I actually took two years of software development classes in high school. But that was 10 years before I joined MSSA, so I had a lot to catch up on. MSSA gave me a chance to get my head in the game and really start thinking about the business side of the tech world. I knew very basic coding, but how to interact with a team of developers, how to be agile — that’s what the program really showed me. I found that it was similar to a lot of things we did in the military, so it really connected a lot of dots for me.

You really fear that you’re going to be stereotyped when you get out of the military. You have all these interesting skills that only apply to your service. That process can be very, very daunting.

In the military I worked with Korean nationals, Afghanis, people in other countries’ military services and people in other branches of the American services. Sometimes the way those people did things was totally different than the way we conducted ourselves, or they might have had different motives entirely. Understanding those dynamic relationships and having experience working in very diverse environments where people have different goals has really helped me in my job at Microsoft, where I’m working with teams that may be spread across the globe. In addition, I’ve been able to take some of the real, deep analytical skills and agility that I learned in the military and apply them directly to my work.

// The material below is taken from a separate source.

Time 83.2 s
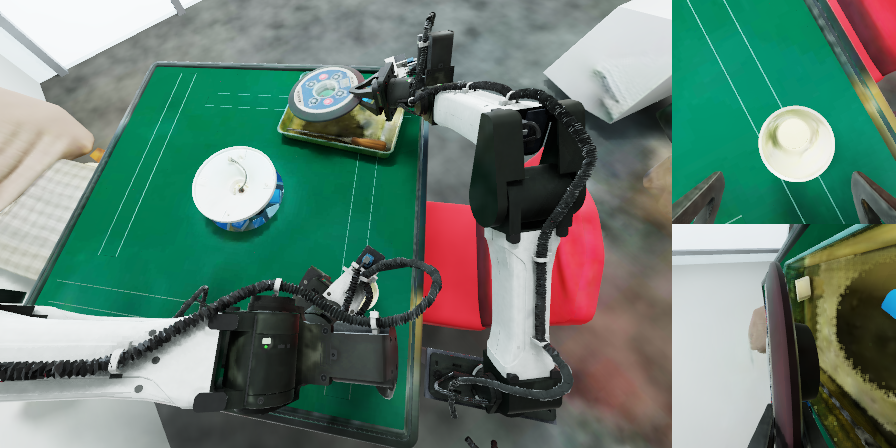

I came through the second MSSA cohort, so the MSSA mentors we had were the guys who had just graduated. Throughout the process, having them share their experiences, such as the challenges they had found in the hiring process, was really valuable. It gave me a window into life at Microsoft. And when I first started my new job and thought to myself, “Wow, I wish somebody had told me about this,” I realized I wanted to give that to the guys coming through MSSA after me, because maybe it would help them be successful. So I’ve been an MSSA mentor basically since I started at Microsoft about a year and a half ago. I’ve probably put in at least 100 hours of mentoring, and then I’ve also worked outside MSSA to help get former service members placed in jobs either here or with some of our vendors.

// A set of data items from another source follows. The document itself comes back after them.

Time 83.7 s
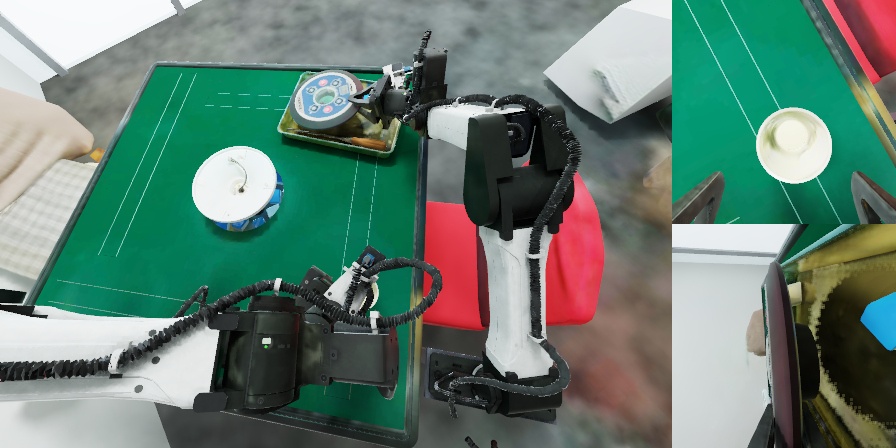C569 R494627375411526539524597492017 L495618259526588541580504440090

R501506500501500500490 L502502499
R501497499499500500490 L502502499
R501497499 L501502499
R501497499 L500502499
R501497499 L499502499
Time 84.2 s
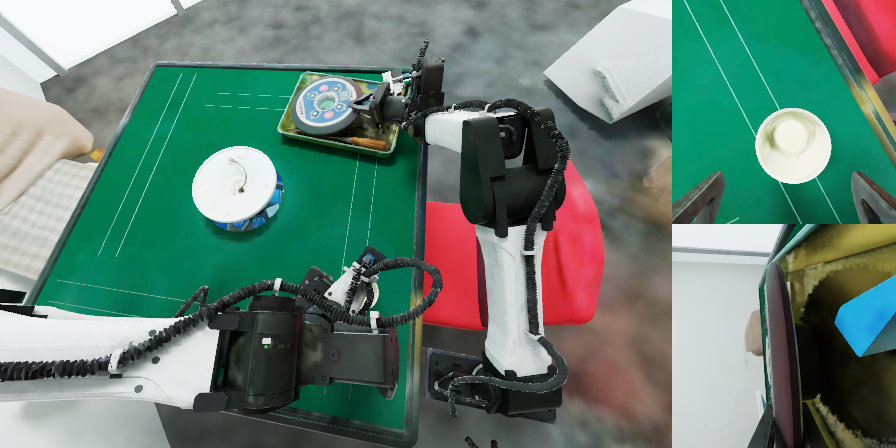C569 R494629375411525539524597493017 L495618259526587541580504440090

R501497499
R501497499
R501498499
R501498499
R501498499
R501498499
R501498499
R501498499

I really love working with veterans; I really love the fact that I have this great pool of guys that I can reach into and have a good, reliable worker. These are guys that do things like learn algebra to put a mortar round over a hill onto somebody they can’t even see. They know how to do all these different, weird, interesting tasks that most people will never even have to think about. The fact that they can learn one of those tasks while they’re stressed out means they can come into a tech job and pick anything up and run with it.

A lot of service members who are looking at transitioning out tend to freeze up: They’re so used to being a soldier or an airman or a Marine that they don’t know how to focus on their futures. What I tell the people I mentor is that they need to really understand that they’re getting out of the military. At that point, their focus should be on successfully getting out of the military and deciding on that next path.

Part of why I left the Army was that my wife and I wanted to start a family, and working at Microsoft has made that a reality. Our daughter was born a few months ago.

My path led to Microsoft, and I couldn’t have asked for a better outcome. I actually got the call 20 minutes before I officially separated from the Army. I didn’t even get to be a jobless bum for five minutes. I really had the trifecta going on: I was at the right place, at the right time, and I was very lucky. I was able to start at a job I greatly enjoy, and it’s everything I could have ever wanted and more.

I’m able to take some of the real, deep analytical skills that I learned in the Army and apply them directly to Microsoft’s problems, so it’s a real win-win.